Backdoor attack intends to inject hidden backdoor into the deep neural networks (DNNs), such that the prediction of infected models will be maliciously changed if the hidden backdoor is activated by the attacker-defined trigger. Currently, most existing backdoor attacks adopted the setting of static trigger, $i.e.,$ triggers across the training and testing images follow the same appearance and are located in the same area. In this paper, we revisit this attack paradigm by analyzing trigger characteristics. We demonstrate that this attack paradigm is vulnerable when the trigger in testing images is not consistent with the one used for training. As such, those attacks are far less effective in the physical world, where the location and appearance of the trigger in the digitized image may be different from that of the one used for training. Moreover, we also discuss how to alleviate such vulnerability. We hope that this work could inspire more explorations on backdoor properties, to help the design of more advanced backdoor attack and defense methods.

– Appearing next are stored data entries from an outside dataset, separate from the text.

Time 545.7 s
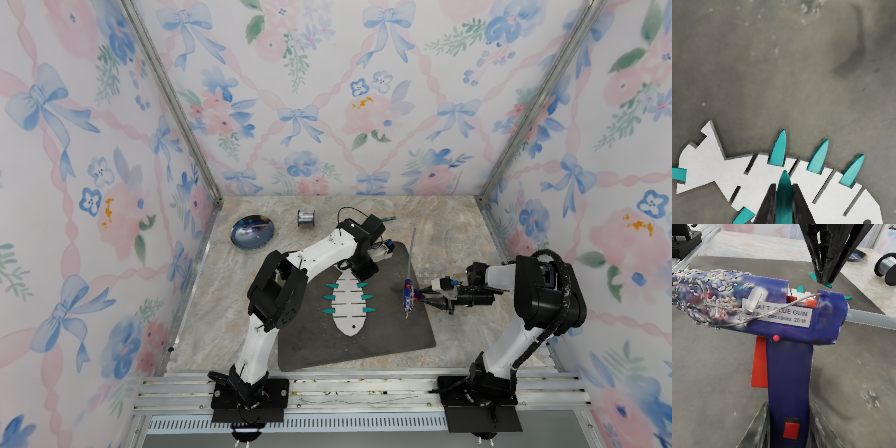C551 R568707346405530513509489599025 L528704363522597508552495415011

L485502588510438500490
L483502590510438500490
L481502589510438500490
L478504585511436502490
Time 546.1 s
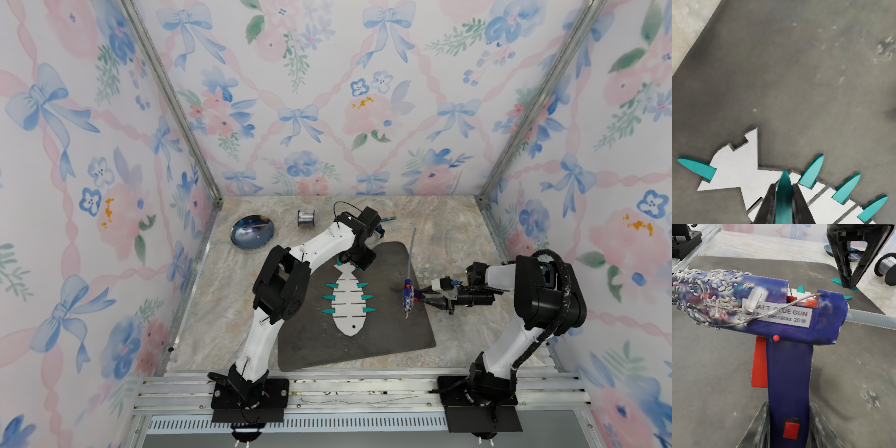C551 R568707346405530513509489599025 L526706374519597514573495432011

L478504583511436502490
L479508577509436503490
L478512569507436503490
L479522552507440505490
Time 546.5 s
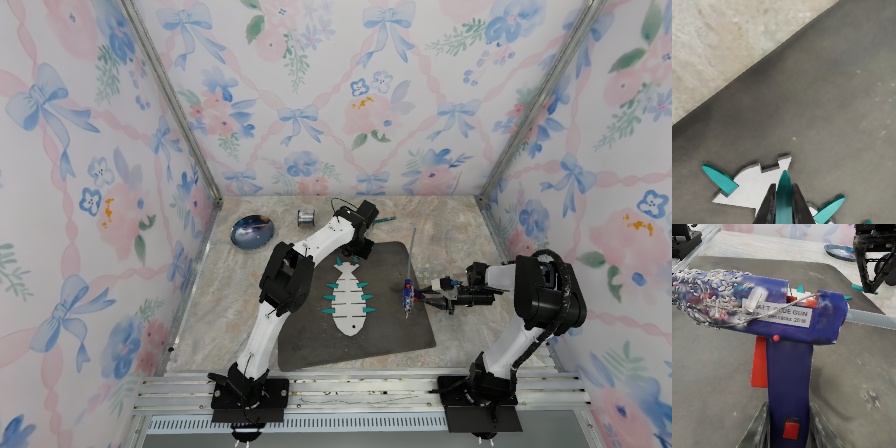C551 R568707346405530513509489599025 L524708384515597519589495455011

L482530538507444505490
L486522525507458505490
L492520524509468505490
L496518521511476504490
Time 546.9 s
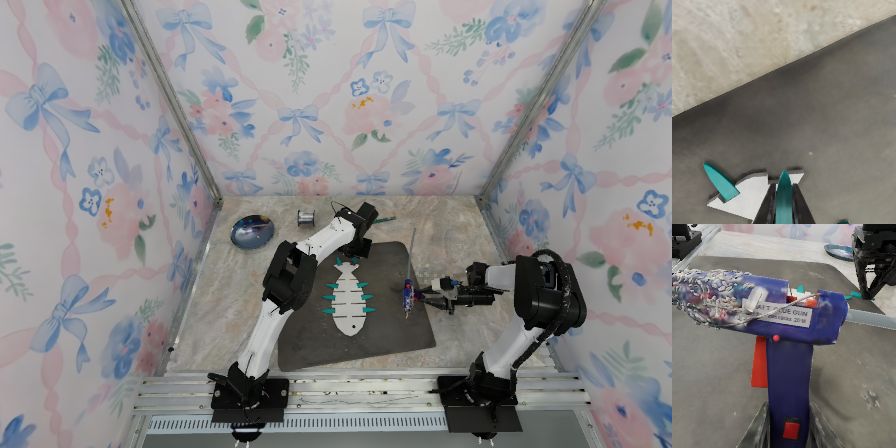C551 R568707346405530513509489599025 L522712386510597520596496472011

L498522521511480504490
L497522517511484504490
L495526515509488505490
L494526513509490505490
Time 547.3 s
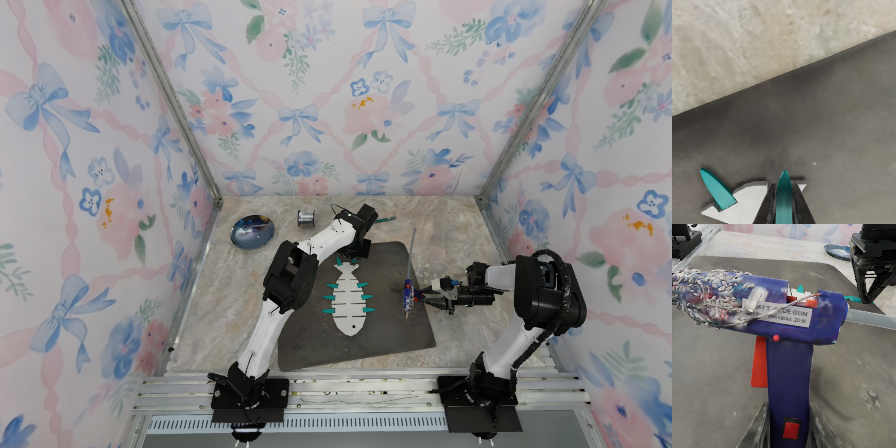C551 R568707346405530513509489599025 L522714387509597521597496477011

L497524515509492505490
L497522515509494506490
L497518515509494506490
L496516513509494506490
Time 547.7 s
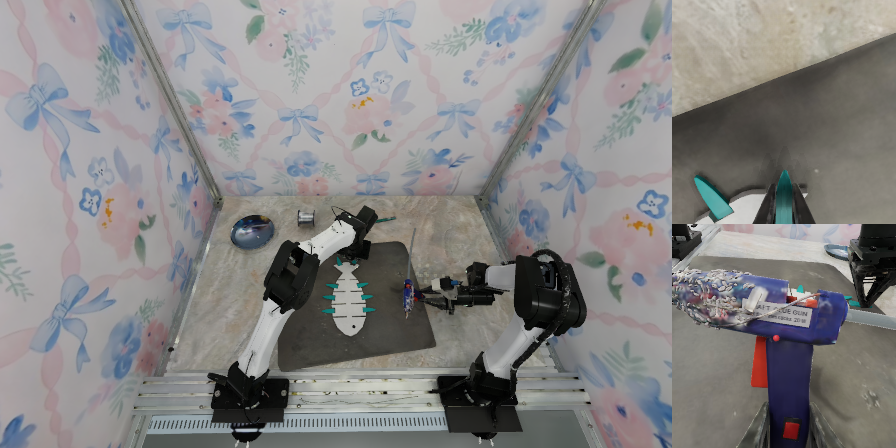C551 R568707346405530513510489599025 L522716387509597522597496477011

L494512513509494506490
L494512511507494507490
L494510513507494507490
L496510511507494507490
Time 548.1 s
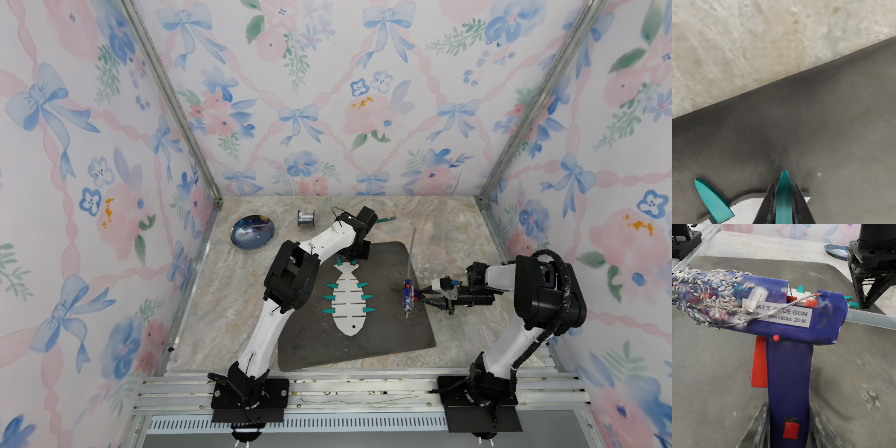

翻译：后门攻击意图将隐藏的后门攻击注入深层神经网络(DNNs),这样,如果隐藏的后门被攻击者定义的触发器触发,那么对受感染模型的预测就会恶意地改变。目前,大多数现有的后门攻击采用静态触发器设置,即:美元,在训练和测试图象中触发的触发器是相同的外观,并且位于同一区域。在本文中,我们通过分析触发特性来重新审视这种攻击模式。我们证明,当测试图像中的触发器与用于训练的图像不一致时,这种攻击模式是脆弱的。因此,这些攻击在物理界的效果要小得多,数字化图象中的触发器的位置和外观可能不同于用于训练的触发器。此外,我们还讨论如何减轻这种脆弱性。我们希望这项工作能够激发对后门特性的更多探索,以帮助设计更先进的后门攻击和防御方法。